You are viewing a plain text version of this content. The canonical link for it is here.
Posted to issues@hbase.apache.org by "Bogdan-Alexandru Matican (JIRA)" <ji...@apache.org> on 2011/06/15 01:30:47 UTC

[jira] [Commented] (HBASE-3967) Support deletes in HFileOutputFormat based bulk import mechanism

    [ https://issues.apache.org/jira/browse/HBASE-3967?page=com.atlassian.jira.plugin.system.issuetabpanels:comment-tabpanel&focusedCommentId=13049511#comment-13049511 ] 

Bogdan-Alexandru Matican commented on HBASE-3967:
-------------------------------------------------

Ok, so I think I've managed to make this work. However, I couldn't simply abstract up and use Row directly as the mapper output due to the following set of lines in "org.apache.hadoop.mapred.MapTask"

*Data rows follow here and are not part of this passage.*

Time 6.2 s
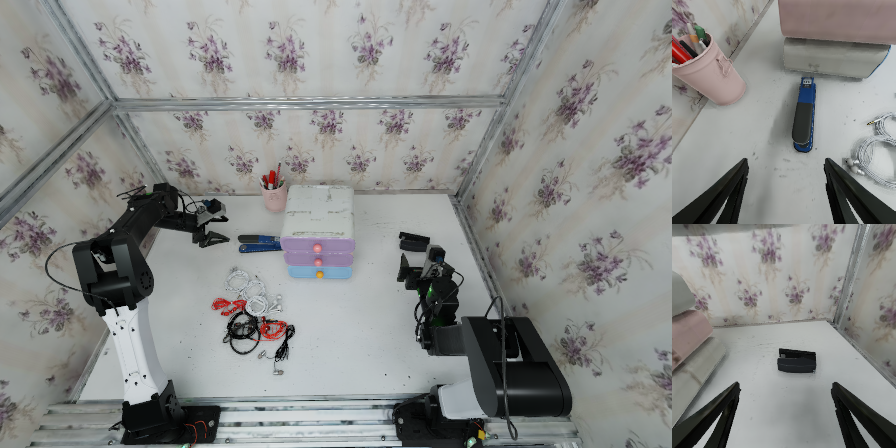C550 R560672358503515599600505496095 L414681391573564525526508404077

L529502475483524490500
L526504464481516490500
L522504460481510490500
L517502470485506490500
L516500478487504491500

844       if (key.getClass() != keyClass) {
845         throw new IOException("Type mismatch in key from map: expected "
846                               + keyClass.getName() + ", recieved "
847                               + key.getClass().getName());
848       }

and the corresponding for value. 

This meant that even if I tried to pass a Put or a Delete as Rows when writing to the map context, it would fail at this check. As such, I just created an abstraction that acts as a union for _either_ a Put or a Delete and can be built off of either.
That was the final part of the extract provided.